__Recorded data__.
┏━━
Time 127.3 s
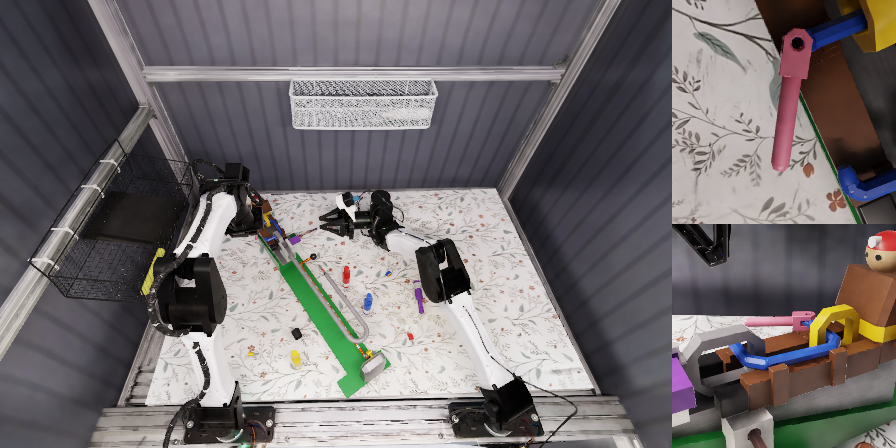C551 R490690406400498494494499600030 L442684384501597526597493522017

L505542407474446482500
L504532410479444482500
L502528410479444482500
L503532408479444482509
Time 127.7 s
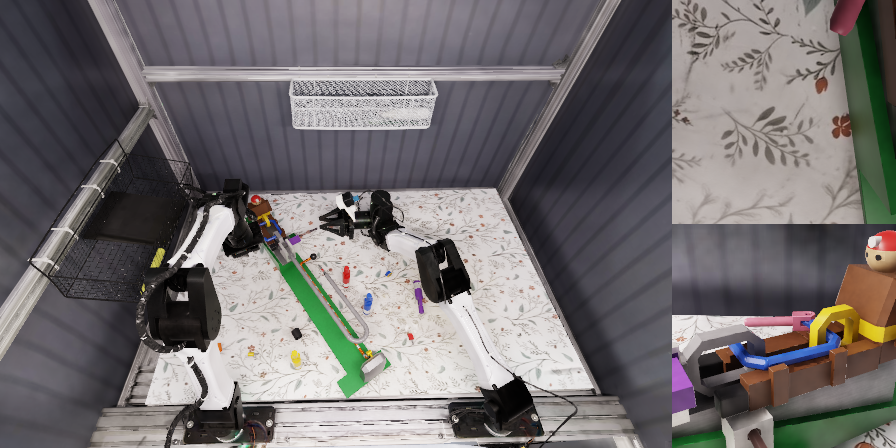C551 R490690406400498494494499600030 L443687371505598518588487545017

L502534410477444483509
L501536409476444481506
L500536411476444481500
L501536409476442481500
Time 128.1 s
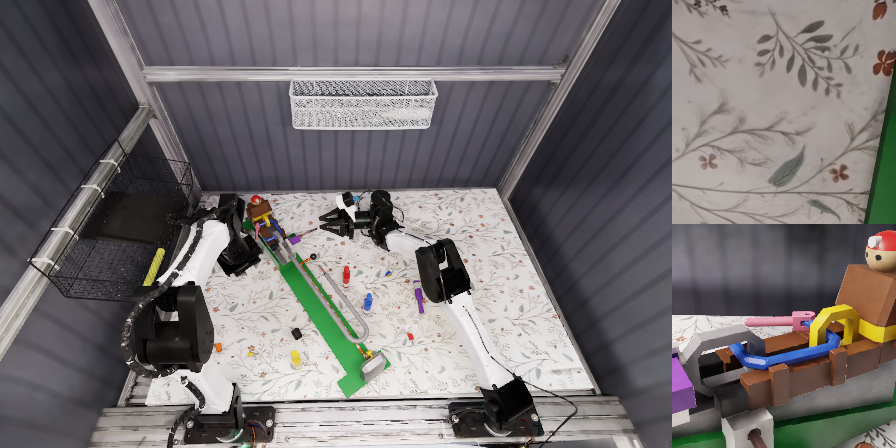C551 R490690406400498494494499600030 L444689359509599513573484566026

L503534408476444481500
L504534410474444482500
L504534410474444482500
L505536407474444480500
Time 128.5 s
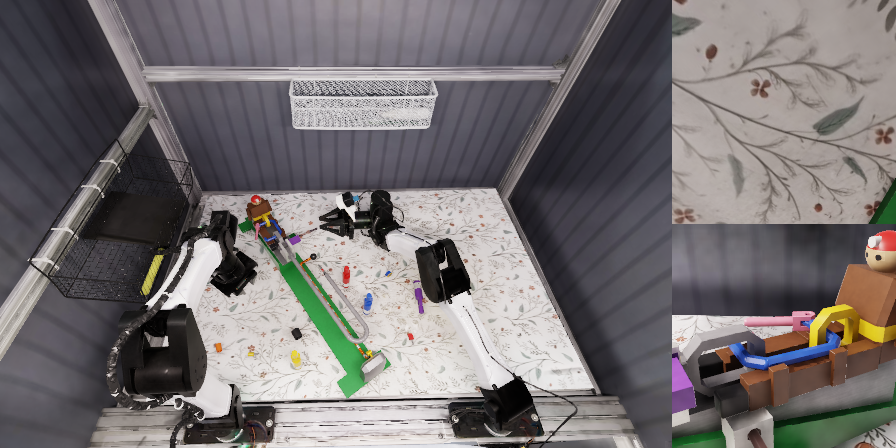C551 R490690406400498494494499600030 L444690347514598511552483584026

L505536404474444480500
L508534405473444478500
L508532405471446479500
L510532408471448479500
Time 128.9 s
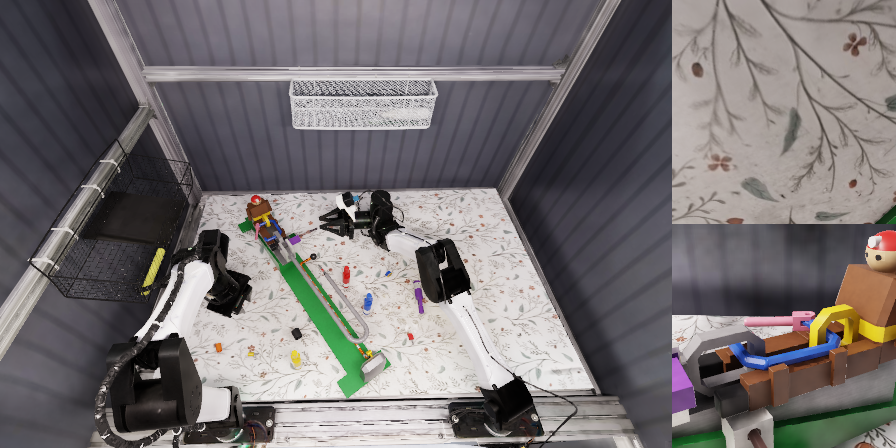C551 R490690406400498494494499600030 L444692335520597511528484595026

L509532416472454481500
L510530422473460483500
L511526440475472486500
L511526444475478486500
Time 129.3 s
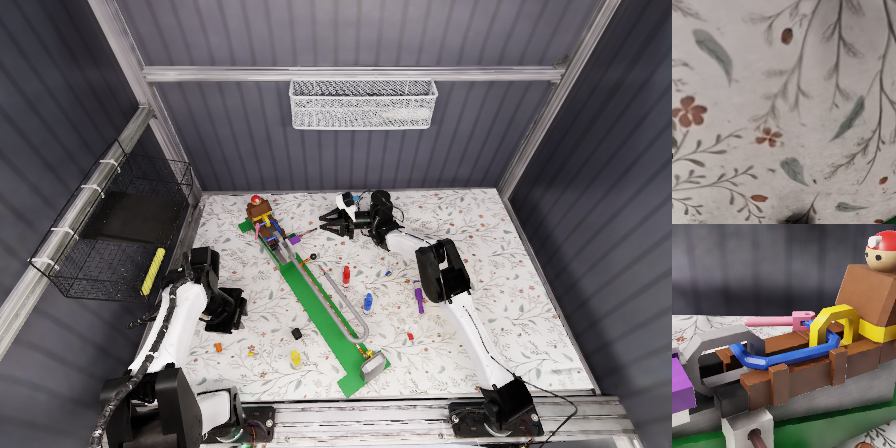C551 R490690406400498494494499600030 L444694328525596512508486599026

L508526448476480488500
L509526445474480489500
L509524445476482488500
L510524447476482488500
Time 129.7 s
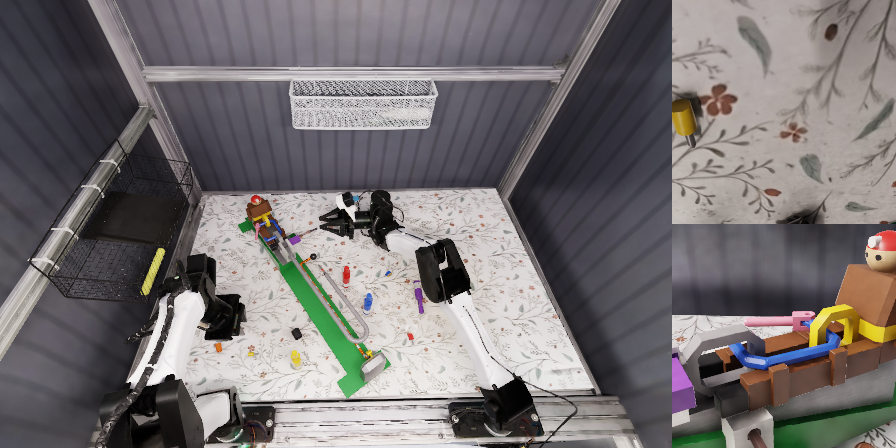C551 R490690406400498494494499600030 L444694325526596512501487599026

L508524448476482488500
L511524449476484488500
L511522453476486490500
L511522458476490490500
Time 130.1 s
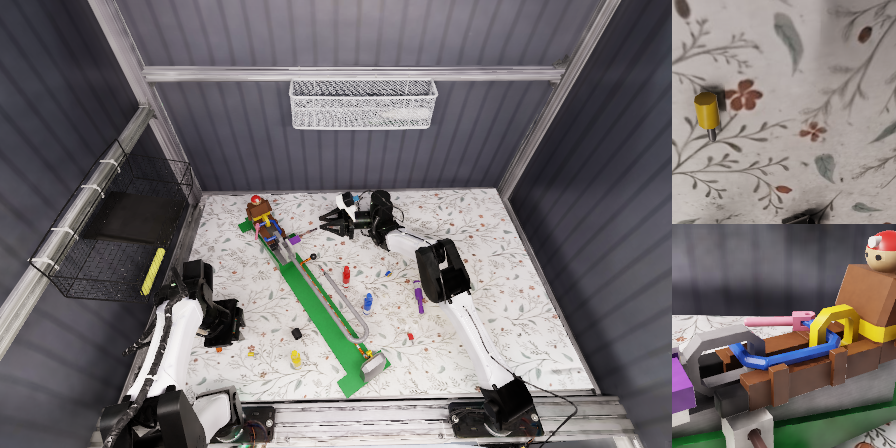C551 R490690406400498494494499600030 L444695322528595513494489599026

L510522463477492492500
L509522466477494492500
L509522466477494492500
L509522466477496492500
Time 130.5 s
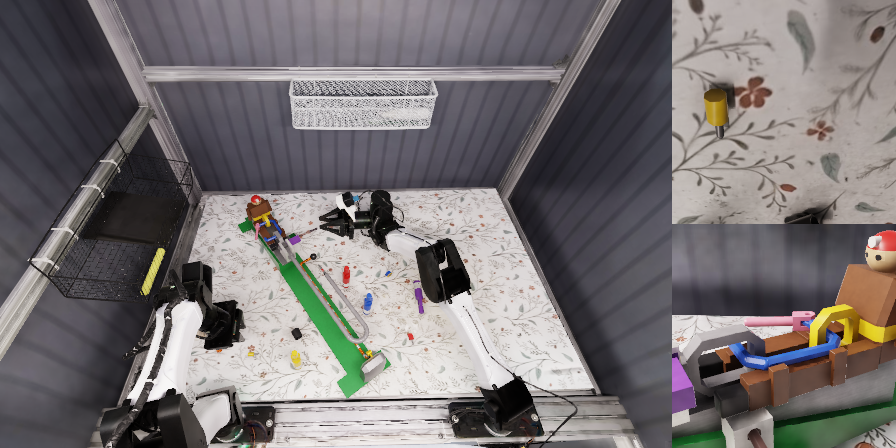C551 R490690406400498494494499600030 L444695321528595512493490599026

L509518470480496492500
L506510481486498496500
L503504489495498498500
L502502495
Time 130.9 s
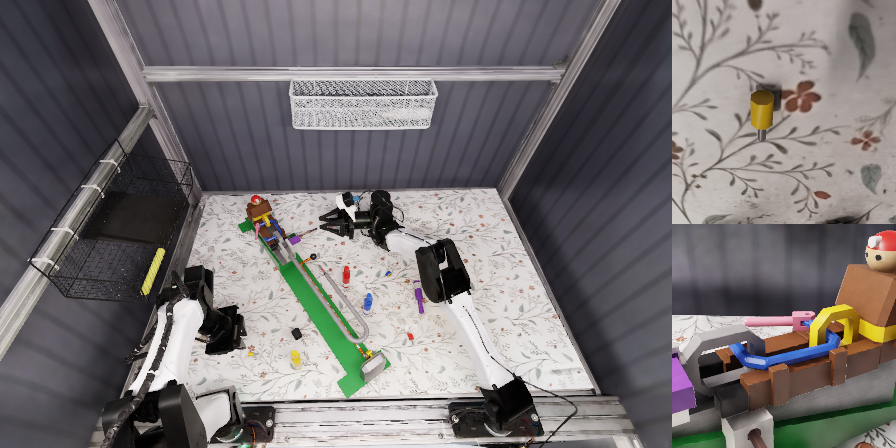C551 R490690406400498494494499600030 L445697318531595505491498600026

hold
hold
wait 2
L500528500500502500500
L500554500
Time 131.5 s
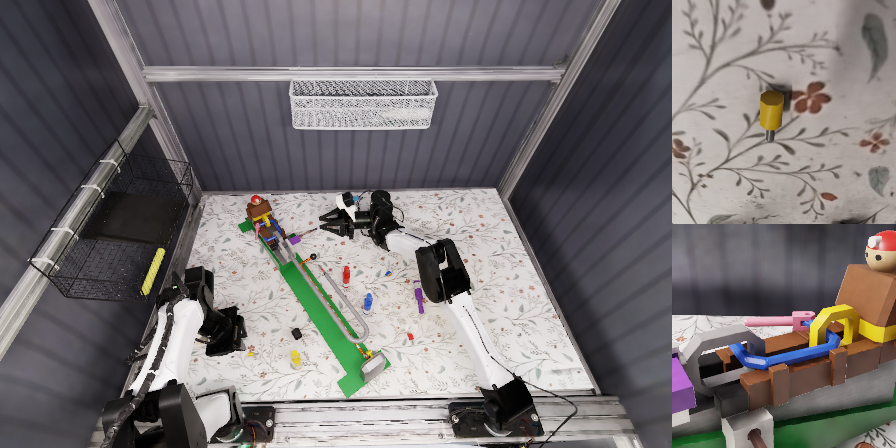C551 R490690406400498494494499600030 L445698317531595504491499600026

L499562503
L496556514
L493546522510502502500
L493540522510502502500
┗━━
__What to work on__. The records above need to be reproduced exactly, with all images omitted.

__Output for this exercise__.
Time 127.3 s
C551 R490690406400498494494499600030 L442684384501597526597493522017

L505542407474446482500
L504532410479444482500
L502528410479444482500
L503532408479444482509
Time 127.7 s
C551 R490690406400498494494499600030 L443687371505598518588487545017

L502534410477444483509
L501536409476444481506
L500536411476444481500
L501536409476442481500
Time 128.1 s
C551 R490690406400498494494499600030 L444689359509599513573484566026

L503534408476444481500
L504534410474444482500
L504534410474444482500
L505536407474444480500
Time 128.5 s
C551 R490690406400498494494499600030 L444690347514598511552483584026

L505536404474444480500
L508534405473444478500
L508532405471446479500
L510532408471448479500
Time 128.9 s
C551 R490690406400498494494499600030 L444692335520597511528484595026

L509532416472454481500
L510530422473460483500
L511526440475472486500
L511526444475478486500
Time 129.3 s
C551 R490690406400498494494499600030 L444694328525596512508486599026

L508526448476480488500
L509526445474480489500
L509524445476482488500
L510524447476482488500
Time 129.7 s
C551 R490690406400498494494499600030 L444694325526596512501487599026

L508524448476482488500
L511524449476484488500
L511522453476486490500
L511522458476490490500
Time 130.1 s
C551 R490690406400498494494499600030 L444695322528595513494489599026

L510522463477492492500
L509522466477494492500
L509522466477494492500
L509522466477496492500
Time 130.5 s
C551 R490690406400498494494499600030 L444695321528595512493490599026

L509518470480496492500
L506510481486498496500
L503504489495498498500
L502502495
Time 130.9 s
C551 R490690406400498494494499600030 L445697318531595505491498600026

hold
hold
wait 2
L500528500500502500500
L500554500
Time 131.5 s
C551 R490690406400498494494499600030 L445698317531595504491499600026

L499562503
L496556514
L493546522510502502500
L493540522510502502500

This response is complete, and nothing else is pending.